BLACKHOUSE – Hope Like A Candle/ Five Minutes After I Die (Neuauflage) (CD)

„Funk that shit!“ brüllt eine verzerrte Stimme aus den Boxen, während ein monoton breiiger Rhythmus mich und die umstehende Tanzgemeinde in Richtung Ektase peitscht. Immer wieder: „I believe in a world without God“. Dem 16jährigen Neuexistenzialistengruftie geht das Messer in der Hose auf. Eine Mischung aus Schweiß und pubertärem Hormoncocktail fliegt fröhlich mit jeder Bewegung durch den Raum. Unbeeindruckt einhämmernde Stroboskope braten mir die Synapsen. Meine erste Begegnung mit BLACKHOUSE – und ein fieser Hörfehler obendrein. Obige Zitate waren Wunschgedanken. Wer konnte schon ahnen, dass BRIAN LADD es in vielen seiner Texte um eine positive Auseinandersetzung mit dem Christentum ging? Christlich beeinflusster Industrial war mir (wie so vieles) neu. Auch heute fällt mir jenseits von MENTAL DESTRUCTION nicht viel mehr zu diesem Thema ein. Als ich dann ein Jahr später „Hope Like A Candle“ in der Hand hielt, waren auch die letzten Zweifel beiseite geschoben. Der meinte es ja ernst! „Christ ist the Hope of man“ war zwar keine Botschaft, die mich tief berühren sollte, der Track mit dieser netten Zeile hingegen schon.

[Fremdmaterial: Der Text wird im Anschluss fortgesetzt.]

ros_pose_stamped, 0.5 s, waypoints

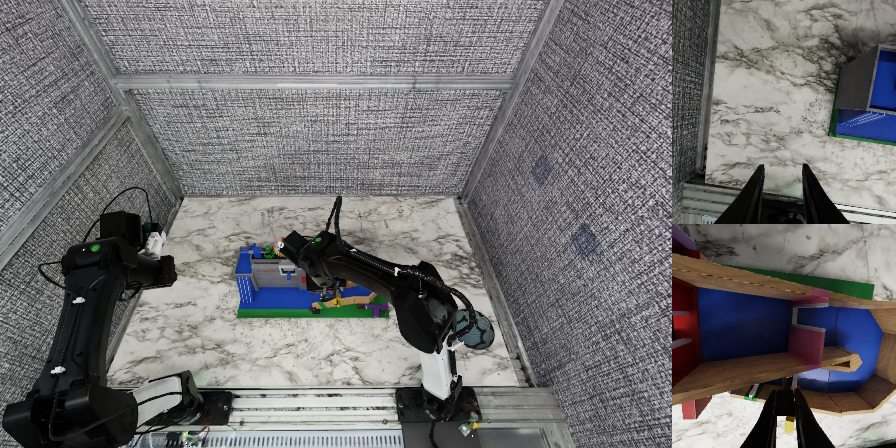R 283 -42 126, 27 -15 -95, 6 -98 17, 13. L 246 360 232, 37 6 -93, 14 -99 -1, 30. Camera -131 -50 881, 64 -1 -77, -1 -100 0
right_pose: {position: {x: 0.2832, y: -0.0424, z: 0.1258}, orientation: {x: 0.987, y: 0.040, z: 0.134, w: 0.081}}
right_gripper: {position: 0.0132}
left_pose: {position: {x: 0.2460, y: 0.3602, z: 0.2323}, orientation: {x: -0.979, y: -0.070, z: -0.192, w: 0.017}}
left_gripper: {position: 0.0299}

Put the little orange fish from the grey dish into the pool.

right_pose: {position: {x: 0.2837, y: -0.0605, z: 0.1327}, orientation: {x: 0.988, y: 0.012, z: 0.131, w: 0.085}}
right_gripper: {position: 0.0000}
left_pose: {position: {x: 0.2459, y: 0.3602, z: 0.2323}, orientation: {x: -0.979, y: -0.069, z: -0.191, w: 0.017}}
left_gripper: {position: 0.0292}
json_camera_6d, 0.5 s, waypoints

BLACKHOUSE ist ein Kuriosum und deckt (ungewollt) auf, dass wir subversiv-subkulturell-counterculteresk durch die Gegend wankenden (pun intended) Industrial-Fans letztlich auch nur Style over Substance setzen. Anders kann ich mir die zu BLACKHOUSE indifferent durch die Gegend wankenden Neuheiden, Satanisten und Atheisten nicht erklären, die ihre Pentagramme und Dawkins-Gedächtnismünzen im Gleichschritt zu „The Answer is Jesus…“ durch die Gegend werfen. Das ist bei genauerem Nachdenken so kontraintuitiv wie Neofolk-Fans beim Abfeiern von „Die Sache Jesu braucht begeisterte“. „Style“ hat BLACKHOUSE im Überfluss. LADDs Sound mit dem ganzen übersteuerten irgendwie ungesund klingendem Equipment, rumpelnden Rhythmus-Sequenzen und dumpf-krachigen Stimmeffekten ist unverwechselbar, kurzweilig, ungebügelt und direkt. „In your face“ würde ein englischer Kollege jetzt schreiben. Das liegt natürlich auch daran, dass die meisten Tracks (angeblich) live eingespielt sind, so ist das Endergebnis auch letztlich improvisiert und roh. Die ersten drei Alben „Pro-Life“ (1984), „Hope like a Candle“ (1985) und „Five Minutes After I Die“ (1986) gehören mit Recht in jede Industrial-Sammlung. Sie zählen zu den Sternstunden der zweiten Welle der Industrial Music. Dank einer Neuauflage der DARK VINYL-Ausgaben sind zumindest Nummer zwei und drei wieder erhältlich. Anders als bei der Wiederveröffentlichung von „Holy War“ bei KLANGGALERIE wurden Sound und Artwork der ursprünglichen Rereleases von 1993 beibehalten. Beide CDs sind so gesehen doppelte Zeitreisen: Sound aus den 80er Jahren im Gewand der technischen Möglichkeiten gestalterischer Spielereien der frühen 90er Jahre. Vor allem der CD-Aufdruck von „Five Minutes after I Die“ lässt leichte Nostalgie aufkommen.

„Hope like A Candle“ (CD)

Im gleichen Jahr wie „Pro-Life“ veröffentlichte LADD „Hope Like A Candle“ als Tape über sein hauseigenes Label LADD-FRITH und bedeutete gleichzeitig den ersten großen Sprung seiner Bandgeschichte, denn kurz darauf wurde das Album beim amerikanischen Kultlabel RRRecords als LP als „Hope“ neu aufgelegt. Sieben Jahre später folgte dann die Neuauflage als LP und – erstmals CD – bei DARK VINYL. 2010 kam dann zum BLACKHOUSE-Geburtstag eine Neuauflage via M-TRONIC unter dem Titel „25th Years Anniversary + Hope“ mit Remixen, Kollaborationen und dem „Hope“ in Form einer schnieken Doppel-CD. Nun also die Nachpressung der 1992er Version. „Hope Like A Candle“ bietet dreckig-funkige Rhythmik mit fiesen Übersteuerungen, verrauschten Textpassagen zum Mitschreien gegossen in Ohrwürmer wie „Roger Wasn´t…“, das wüst wütende „What do you know about me“, „Mercy Seat“ oder… ich führe jetzt nicht das ganze Album an. Für viele Künstler ein wichtiges Referenzwerk, das die ganze abgestandene PowerElectronics-Wutorgie der letzten Jahre auch noch 2013 alt und dröge aussehen lässt. Die Essenz des BLACKHOUSE-Sounds.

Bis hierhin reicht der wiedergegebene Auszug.